Nishi Hiroyuki, Mitsuno Masataka, Tanaka Hiroe, Ryomoto Masaaki, Fukui Shinya, Miyamoto Yuji
Department of Cardiovascular Surgery, Hyogo College of Medicine, Hyogo, Japan.
J Card Surg. 2010 Mar;25(2):208-13. doi: 10.1111/j.1540-8191.2009.00992.x. Epub 2010 Feb 9.
Regarding surgical interventions for type A acute aortic dissection (AAD), it is currently unclear if an initial, less invasive approach followed by later reoperations is safer than an extended approach aimed at preventing future reinterventions. We retrospectively reviewed our surgical cases to clarify the safety of late reoperation after repair of acute AAD.

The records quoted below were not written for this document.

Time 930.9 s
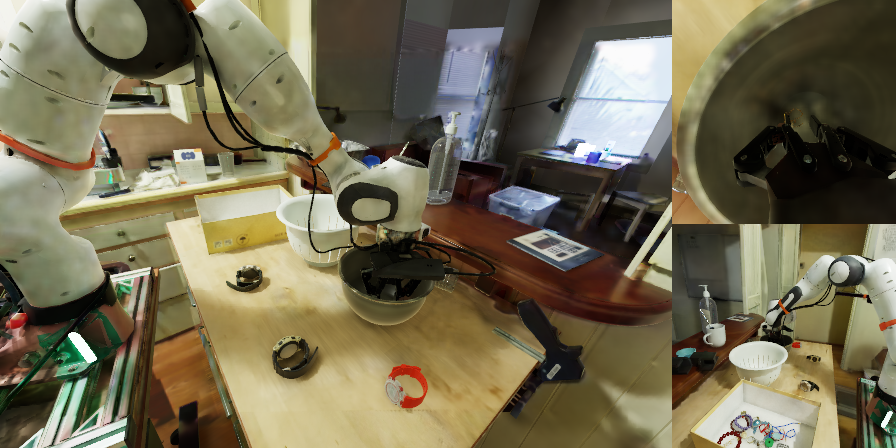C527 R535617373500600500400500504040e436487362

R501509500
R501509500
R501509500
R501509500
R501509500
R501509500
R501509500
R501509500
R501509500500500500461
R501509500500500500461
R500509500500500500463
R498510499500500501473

Since 2004, 17 patients (eight female; mean age: 64.1 +/- 9.3 years) of all 115 AAD cases in our institute underwent reoperations after initial repair of acute AAD, and operative factors were evaluated.
Anastomotic pseudoaneurysms were the main reason for reoperation; one distal, seven proximal, and two both. Seven patients required surgical reintervention because of aneurysmal dilatation of the remaining aorta. The duration between the initial and late operations was 6.4 +/- 5.1 years in the anastomotic pseudoaneurysm group and 4.6 +/- 4.5 years in the recurrence group. In the anastomotic pseudoaneurysm group, there were three root replacements, four resuspensions of the aortic valve, and two aortic valve replacements. Six patients required replacement of the aortic arch. Total arch replacement was the most frequent operation in the recurrence group. Three patients who required sternum reentries underwent concomitant right thoracotomies to dissect adhesions between the sternum and the aneurysm. There were no mortalities.
Although most cases required extended procedures for late reoperation after repair of acute AAD, reoperations can be performed safely by careful choice of appropriate operative methods and strategies. Our data suggest that ascending aortic replacement is an effective initial procedure for patients with acute AAD.
关于A型急性主动脉夹层(AAD)的外科手术干预,目前尚不清楚最初采用侵入性较小的方法随后再行二次手术是否比旨在预防未来再次干预的扩大手术更安全。我们回顾性分析了我们的手术病例,以阐明急性AAD修复术后晚期二次手术的安全性。
自2004年以来,我们研究所115例AAD病例中的17例患者(8例女性;平均年龄:64.1±9.3岁)在急性AAD初次修复后接受了二次手术,并对手术因素进行了评估。
吻合口假性动脉瘤是二次手术的主要原因;1例为远端,7例为近端,2例为远近端均有。7例患者因剩余主动脉瘤样扩张需要进行手术再次干预。吻合口假性动脉瘤组初次手术与二次手术之间的间隔时间为6.4±5.1年,复发组为4.6±4.5年。在吻合口假性动脉瘤组,进行了3例根部置换、4例主动脉瓣再悬吊和2例主动脉瓣置换。6例患者需要置换主动脉弓。全弓置换是复发组最常见的手术。3例需要再次劈开胸骨的患者同时进行了右胸切开术,以分离胸骨与动脉瘤之间的粘连。无死亡病例。
尽管大多数急性AAD修复术后晚期二次手术病例需要进行扩大手术,但通过谨慎选择合适的手术方法和策略,二次手术可以安全进行。我们的数据表明,升主动脉置换术是急性AAD患者有效的初始手术方法。